AARP Foundation Litigation attorneys filed AARP's "friend of the court" brief with Pennsylvania AFL-CIO and the Service Employees International Union in Bayada Nurses, Inc. v. Pennsylvania in the state's highest court. As to Bayada's first point, it is true that in its Coke v. Long Island Care at Home decision, the U.S. Supreme Court ruled that the Department of Labor had the authority to exempt home care workers employed by employment agencies from federal overtime laws.

However, the dispute in Bayada centered not on federal law but on Pennsylvania's own state labor law. AARP's brief pointed out that Pennsylvania law does not contain an exemption for companionship services. States are undeniably permitted to enact more inclusive wage and hour standards than federal law. In fact, the brief noted, many states have chosen not to exempt home health care workers or live-in companions from state wage law and there is no reason to overturn Pennsylvania's law.

As to the issue of exemption for people providing domestic services in the home, AARP pointed out that these workers are clearly defined in state law as those who "work in or about a private dwelling for an employer in his capacity as a householder" (emphasis added) — notably not mentioned are services provided to an individual for reasons (i.e., health or personal care) that have nothing to do with his/her status as a householder.

The trial court had earlier held that Bayada's HHAs were not exempt from state labor laws by virtue of Pennsylvania's domestic service exemption. Similarly, the court rejected Bayada's assertion that the Supreme Court ruling set the matter of coverage at rest. Indeed, the court noted, that ruling supported deference to agency interpretations and here the agency ruled that the definition of exempt worker did not include HHAs employed by companies rather than directly by family members.

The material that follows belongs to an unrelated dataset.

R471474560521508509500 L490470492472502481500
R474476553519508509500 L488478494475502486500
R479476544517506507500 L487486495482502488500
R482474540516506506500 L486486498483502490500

The Pennsylvania Supreme Court upheld that decision. Citing AARP's brief, the court ruled that Pennsylvania's domestic services exemption was "materially distinct" from the federal exemption and that the more narrow exception was a permissible exercise of state regulation. The court also rejected Bayada's claim that its workers were jointly employed by Bayada and its customers (and therefore, Bayada argued, the employees fell under the "householder" exception). The court dismissed Bayada's case.